I Sank Molly Brown displayed masterfully refined math-rock with bursts of emotional intensity punctuating passages of tender, delicate melody.

-TM

I Sank Molly Brown’s tight set coiled around flicker-quick changes like a nerdy python. And they courteously offered everyone earplugs.

-JO


This four-piece edition of Sound of Ceres took already enchantingly otherworldly pop music and breathed a bit more life into it.

-TM


The Raven and the Writing Desk's formerly ethereal, fairy-tale-esque sound has been replaced with moodier, darker, more urgent songwriting.

-TM

Even spitting machine-gun-quick nursery rhymes beneath a foot-tall marching-band hat, Wheelchair Sports Camp’s Kalyn Heffernan issued impassive cool.

-JO


Wiredogs lets slip a slew of charismatic, SG-driven metal with all the earnestness of a door-to-door Mormon on a tirade.

-JO


Snake Rattle Rattle snake sounds like the soundtrack to a crossfit workout for paranoid schizophrenics based on Apocalypse Now: menacing.

-JO


With jams that should never end, the personality of old friends and energy that is contagious, Rubedo shouldn’t be missed.
-MW

Even the flinging beach balls seemed to slow in the Black Angels’ thick, methodic sludge, incanted like a wizard’s spells.

-JO


Wave Racer brought heavy bass mixed with jazzy, shiny, synthetic brass sounds. I got hit in the head with a beach ball.

-AU

Chamber music for maladapted: Only Ian Cooke’s banter between the songs of his haunting solo set could stop the weeping.

-JO

MisterWives: Best. "Girls Just Want to Have Fun" cover.
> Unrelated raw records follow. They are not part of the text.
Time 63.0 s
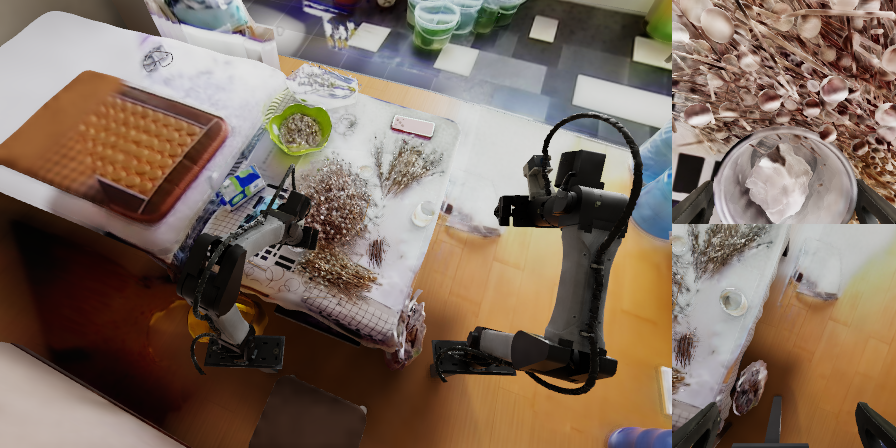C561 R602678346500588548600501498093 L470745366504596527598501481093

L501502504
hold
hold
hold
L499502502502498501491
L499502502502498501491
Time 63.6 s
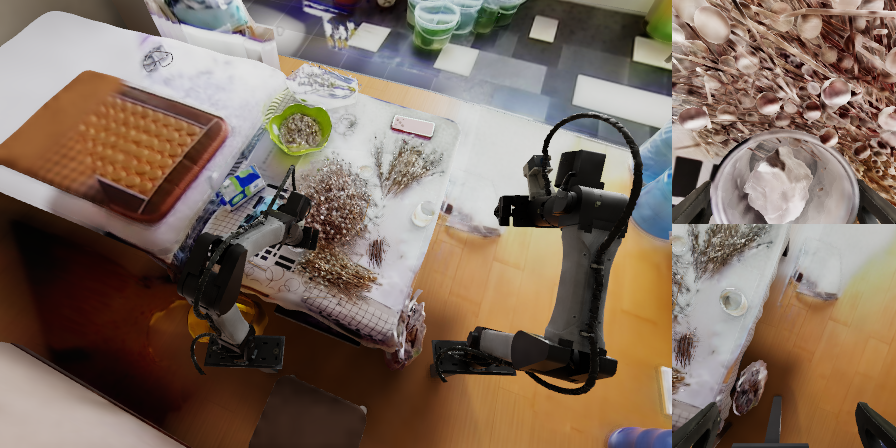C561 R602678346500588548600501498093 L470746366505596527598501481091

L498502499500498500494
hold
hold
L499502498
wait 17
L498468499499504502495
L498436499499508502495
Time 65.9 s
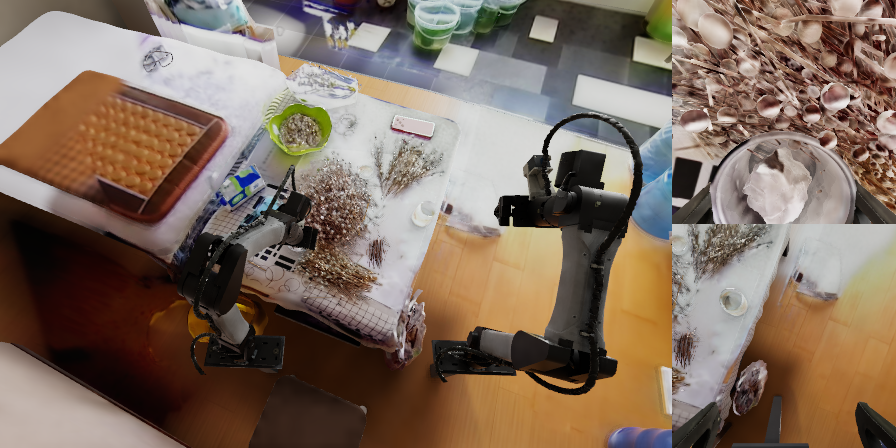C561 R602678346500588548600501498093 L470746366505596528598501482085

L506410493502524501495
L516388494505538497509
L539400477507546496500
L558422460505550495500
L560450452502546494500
Ever.

-AU


While the first half of the Black Angels’ set was as heavy as it was spacious, the second half packed more vigor.

-JS


MisterWives: Neon. Saxophone. Had a chorus of "Woah, woah, woah-ocean."

-Isa Jones


With drums, bass and facepaint, Robert Delong used his joystick and Wii remote to show the future of EDM.

-LB

To the person watching the sweaty crowd for Flume from the fifth floor of the Art Apartments: You know too much.

-LB

Lots of drunk people make me feel claustrophobic, but their graphics were phenomenal. 
-MW


Flume brought edible visuals, sparkly sound, triangles and tons of high schoolers. Would see again.